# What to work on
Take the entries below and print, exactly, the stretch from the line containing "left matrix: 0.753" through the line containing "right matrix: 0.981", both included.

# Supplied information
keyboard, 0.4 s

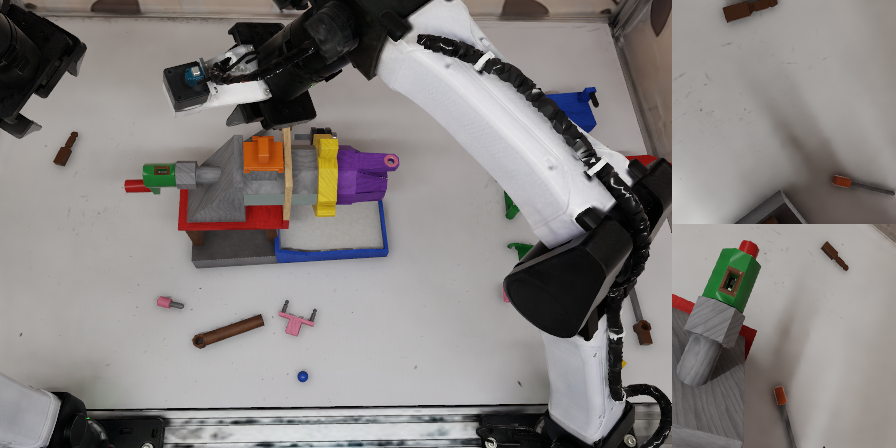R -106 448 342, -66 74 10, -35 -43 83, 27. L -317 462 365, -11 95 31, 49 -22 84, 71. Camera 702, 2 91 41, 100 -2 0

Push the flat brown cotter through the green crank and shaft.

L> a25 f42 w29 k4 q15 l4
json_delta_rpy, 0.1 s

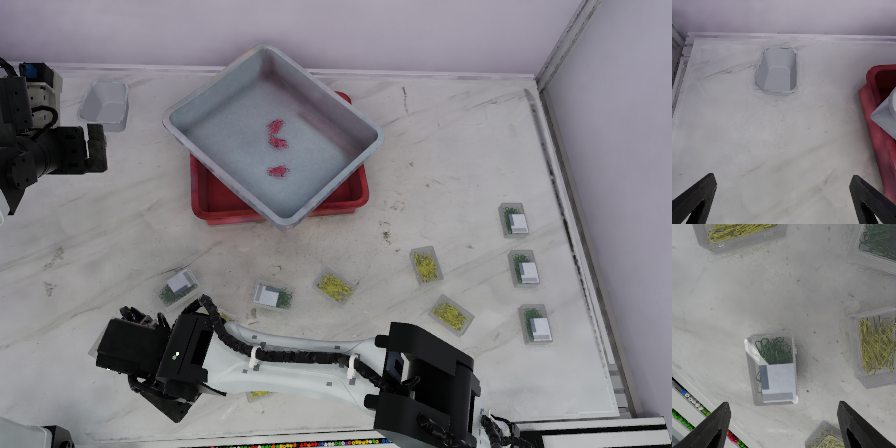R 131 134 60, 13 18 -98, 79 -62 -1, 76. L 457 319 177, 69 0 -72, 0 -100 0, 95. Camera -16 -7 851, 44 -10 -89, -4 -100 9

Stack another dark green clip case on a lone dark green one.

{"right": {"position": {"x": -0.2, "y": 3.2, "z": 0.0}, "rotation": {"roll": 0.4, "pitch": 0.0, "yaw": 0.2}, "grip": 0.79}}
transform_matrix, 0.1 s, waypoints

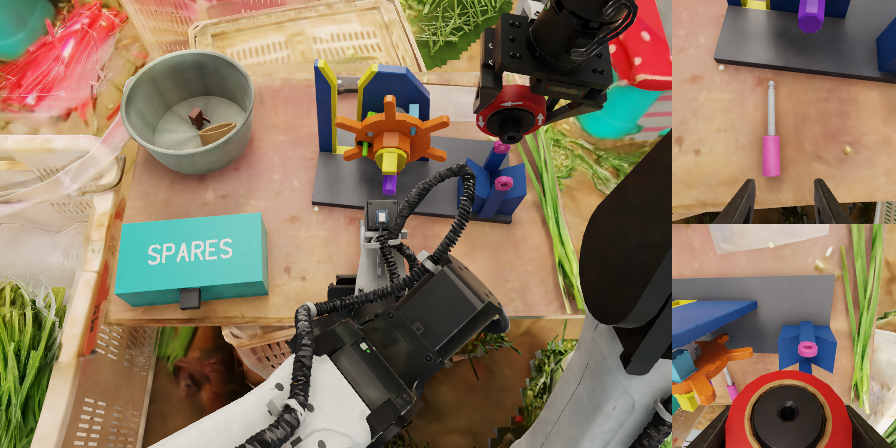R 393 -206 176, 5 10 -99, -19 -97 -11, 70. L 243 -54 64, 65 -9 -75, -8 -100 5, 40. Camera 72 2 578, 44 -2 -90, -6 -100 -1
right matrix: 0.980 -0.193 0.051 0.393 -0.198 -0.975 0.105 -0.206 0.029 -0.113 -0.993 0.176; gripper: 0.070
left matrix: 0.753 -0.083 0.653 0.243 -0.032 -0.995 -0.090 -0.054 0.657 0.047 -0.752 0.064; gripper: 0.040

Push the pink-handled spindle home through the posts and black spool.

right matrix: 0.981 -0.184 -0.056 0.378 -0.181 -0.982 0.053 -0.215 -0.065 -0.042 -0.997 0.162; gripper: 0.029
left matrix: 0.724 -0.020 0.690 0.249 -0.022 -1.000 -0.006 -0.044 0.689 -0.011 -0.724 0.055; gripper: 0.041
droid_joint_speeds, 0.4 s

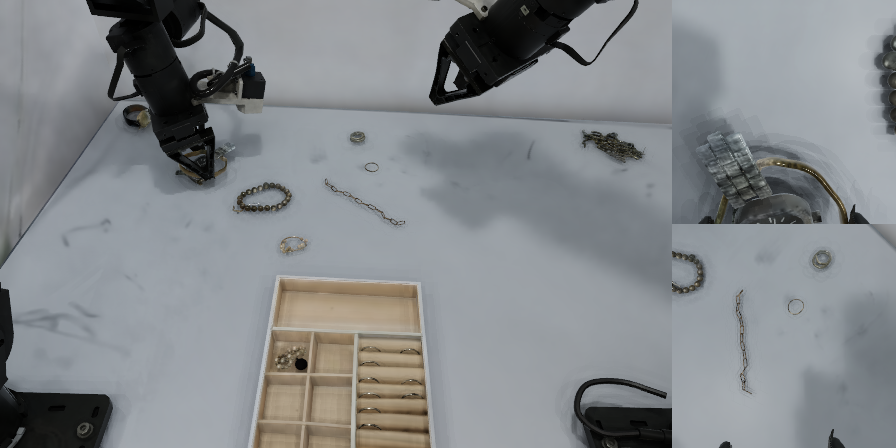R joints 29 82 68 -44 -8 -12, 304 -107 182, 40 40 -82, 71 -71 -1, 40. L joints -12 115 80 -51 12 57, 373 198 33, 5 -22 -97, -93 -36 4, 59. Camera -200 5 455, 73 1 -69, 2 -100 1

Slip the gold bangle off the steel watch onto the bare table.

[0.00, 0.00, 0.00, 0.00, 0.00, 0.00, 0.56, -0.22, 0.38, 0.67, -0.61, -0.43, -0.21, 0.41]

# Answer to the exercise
left matrix: 0.753 -0.083 0.653 0.243 -0.032 -0.995 -0.090 -0.054 0.657 0.047 -0.752 0.064; gripper: 0.040

Push the pink-handled spindle home through the posts and black spool.

right matrix: 0.981 -0.184 -0.056 0.378 -0.181 -0.982 0.053 -0.215 -0.065 -0.042 -0.997 0.162; gripper: 0.029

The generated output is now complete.